Building the patched Hadoop is straightforward, since patches and build scripts are bundled with Mesos. Simply run the following command from within your mesos
directory and follow the prompts:
./hadoop/TUTORIAL.sh
It will explain what it is doing while downloading, patching, and building Hadoop. It will then run an example Hadoop MapReduce job to make sure everything is working properly and remind you that you’ll need to make changes to the MapReduce configuration before running MapReduce jobs on your Mesos cluster. Since we aren’t going to be running Hadoop MapReduce jobs under Mesos right away, we’ll skip that step for now. However, we will be making some minor configuration changes.

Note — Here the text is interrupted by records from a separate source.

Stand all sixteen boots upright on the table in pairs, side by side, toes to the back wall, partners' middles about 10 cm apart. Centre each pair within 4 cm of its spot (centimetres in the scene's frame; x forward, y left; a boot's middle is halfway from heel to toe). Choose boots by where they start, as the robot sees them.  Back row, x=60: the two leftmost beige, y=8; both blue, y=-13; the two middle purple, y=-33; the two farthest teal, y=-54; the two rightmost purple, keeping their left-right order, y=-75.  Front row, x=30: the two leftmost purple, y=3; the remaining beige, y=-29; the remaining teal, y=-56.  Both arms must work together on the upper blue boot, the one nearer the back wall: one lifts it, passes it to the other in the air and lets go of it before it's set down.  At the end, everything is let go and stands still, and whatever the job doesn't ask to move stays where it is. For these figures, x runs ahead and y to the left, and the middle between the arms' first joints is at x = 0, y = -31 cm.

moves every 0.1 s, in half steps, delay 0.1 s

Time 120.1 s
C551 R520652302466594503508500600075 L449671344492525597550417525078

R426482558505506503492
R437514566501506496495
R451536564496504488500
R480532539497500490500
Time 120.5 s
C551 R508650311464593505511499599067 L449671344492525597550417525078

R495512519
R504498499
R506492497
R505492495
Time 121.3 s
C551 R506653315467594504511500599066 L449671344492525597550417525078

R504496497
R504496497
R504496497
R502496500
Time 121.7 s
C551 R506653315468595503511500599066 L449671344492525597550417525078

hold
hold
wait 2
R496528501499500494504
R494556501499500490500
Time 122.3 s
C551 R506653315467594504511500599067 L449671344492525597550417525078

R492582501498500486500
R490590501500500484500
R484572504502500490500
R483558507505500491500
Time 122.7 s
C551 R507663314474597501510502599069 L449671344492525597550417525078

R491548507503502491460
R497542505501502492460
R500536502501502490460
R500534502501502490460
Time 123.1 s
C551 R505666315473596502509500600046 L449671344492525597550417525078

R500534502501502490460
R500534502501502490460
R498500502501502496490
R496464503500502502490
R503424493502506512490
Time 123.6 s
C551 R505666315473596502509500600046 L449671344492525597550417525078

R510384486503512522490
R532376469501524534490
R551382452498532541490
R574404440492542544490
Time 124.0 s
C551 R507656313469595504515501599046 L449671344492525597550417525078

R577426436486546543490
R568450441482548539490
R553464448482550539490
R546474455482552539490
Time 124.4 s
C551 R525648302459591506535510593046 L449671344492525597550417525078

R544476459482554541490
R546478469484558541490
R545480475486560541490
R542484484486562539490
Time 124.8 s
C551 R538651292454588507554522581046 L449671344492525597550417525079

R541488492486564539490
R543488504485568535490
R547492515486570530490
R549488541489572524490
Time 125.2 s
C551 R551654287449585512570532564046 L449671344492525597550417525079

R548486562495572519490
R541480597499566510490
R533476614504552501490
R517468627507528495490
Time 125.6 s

First, while you’re still in the mesos
directory, change to the directory where you built your patched Hadoop:
cd hadoop/hadoop-0.20.205.0/
Then edit conf/hadoop-env.sh
with your favorite editor, replacing the commented-out line that sets JAVA_HOME
with the following:
export JAVA_HOME=/usr/lib/jvm/java-1.7.0/
Finally, edit conf/core-site.xml
and add the following property:
<property>
<name>fs.default.name</name>
<value>hdfs://localhost:9100</value>
</property>
Now we’re ready to run Hadoop. Check to make sure that you can ssh
to your local machine without a password, since the Hadoop startup scripts will do this several times and you will get tired of typing your password. If you can’t and you already have a SSH key pair, append your public key to your authorized_keys
file and make sure it’s only readable by you. If you don’t already have a SSH key pair on your machine, you can simply type in the following commands for a local-only setup:
ssh-keygen -t dsa -P '' -f ~/.ssh/id_dsa
cat ~/.ssh/id_dsa.pub >> ~/.ssh/authorized_keys
chmod 600 ~/.ssh/authorized_keys
Now you’re ready to format your HDFS storage:
./bin/hadoop namenode -format
Next, start all of the Hadoop daemons:
cd ~/build/mesos/hadoop/hadoop-0.20.205.0/
./bin/start-all.sh
If you’re running as root
(shame on you!), you’ll get an error that the -jvm
option isn’t supported. You can work around this error by running sed -i 's/jvm //' bin/hadoop
or – if you prefer to do things manually – editing bin/hadoop
and replacing the line that reads
HADOOP_OPTS="$HADOOP_OPTS -jvm server $HADOOP_DATANODE_OPTS"
with this line:
HADOOP_OPTS="$HADOOP_OPTS -server $HADOOP_DATANODE_OPTS"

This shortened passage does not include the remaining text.